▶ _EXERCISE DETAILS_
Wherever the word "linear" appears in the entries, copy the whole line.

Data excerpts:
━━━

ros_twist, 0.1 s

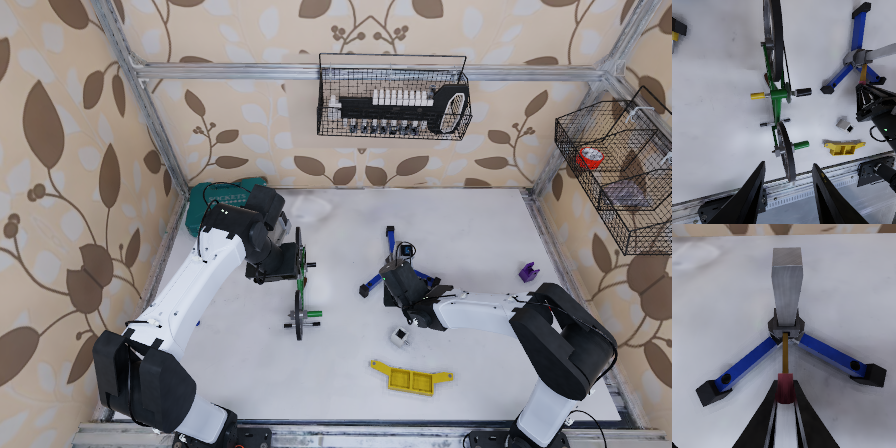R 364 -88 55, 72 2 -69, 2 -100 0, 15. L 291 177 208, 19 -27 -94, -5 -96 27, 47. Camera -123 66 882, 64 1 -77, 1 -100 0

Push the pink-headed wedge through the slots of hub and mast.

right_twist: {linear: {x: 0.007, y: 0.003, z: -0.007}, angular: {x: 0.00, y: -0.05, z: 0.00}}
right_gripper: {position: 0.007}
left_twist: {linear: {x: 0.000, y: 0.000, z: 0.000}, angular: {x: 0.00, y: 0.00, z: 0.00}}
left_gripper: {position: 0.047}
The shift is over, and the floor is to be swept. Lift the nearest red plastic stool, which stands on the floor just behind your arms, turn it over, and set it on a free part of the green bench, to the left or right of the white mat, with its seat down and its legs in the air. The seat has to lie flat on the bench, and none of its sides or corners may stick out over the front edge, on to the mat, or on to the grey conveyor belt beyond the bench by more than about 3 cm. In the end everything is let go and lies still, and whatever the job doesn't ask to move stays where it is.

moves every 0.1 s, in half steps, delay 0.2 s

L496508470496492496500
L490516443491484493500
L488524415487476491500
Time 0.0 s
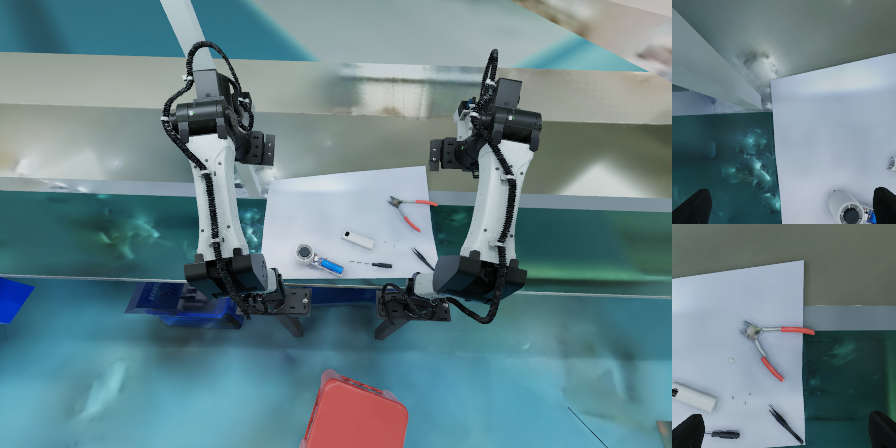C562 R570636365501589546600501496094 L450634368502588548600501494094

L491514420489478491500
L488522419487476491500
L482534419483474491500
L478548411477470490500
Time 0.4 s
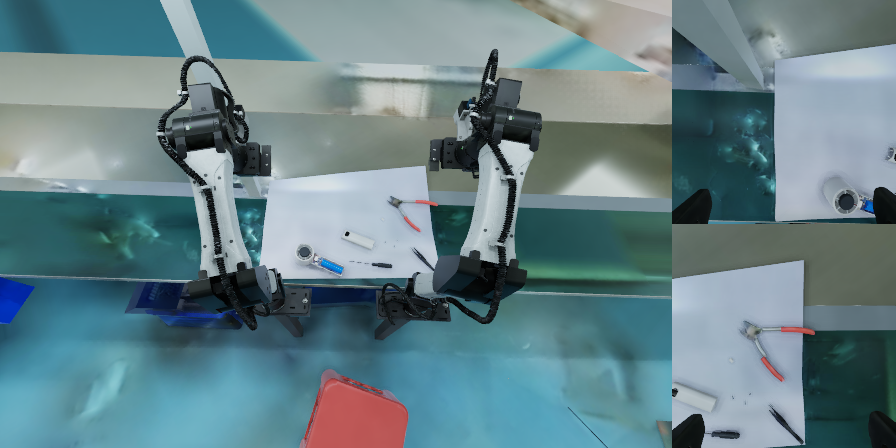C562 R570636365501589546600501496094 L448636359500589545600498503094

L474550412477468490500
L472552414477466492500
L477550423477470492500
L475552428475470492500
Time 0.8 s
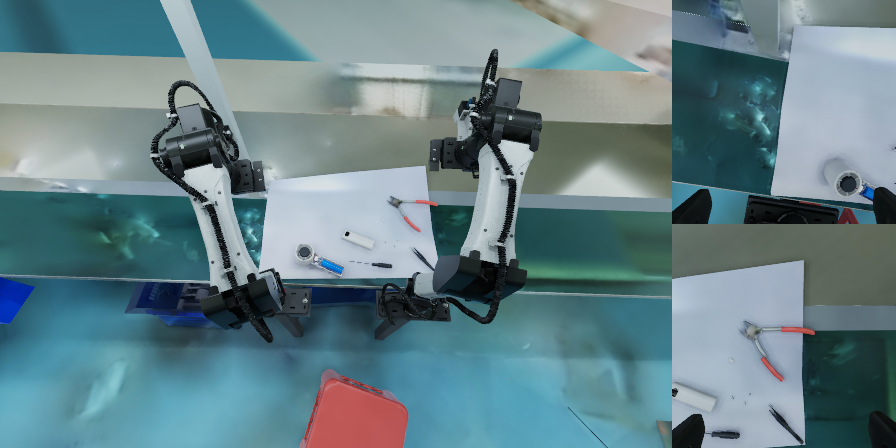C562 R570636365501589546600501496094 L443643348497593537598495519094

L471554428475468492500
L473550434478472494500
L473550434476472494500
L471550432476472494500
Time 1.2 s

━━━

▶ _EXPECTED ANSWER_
right_twist: {linear: {x: 0.007, y: 0.003, z: -0.007}, angular: {x: 0.00, y: -0.05, z: 0.00}}
left_twist: {linear: {x: 0.000, y: 0.000, z: 0.000}, angular: {x: 0.00, y: 0.00, z: 0.00}}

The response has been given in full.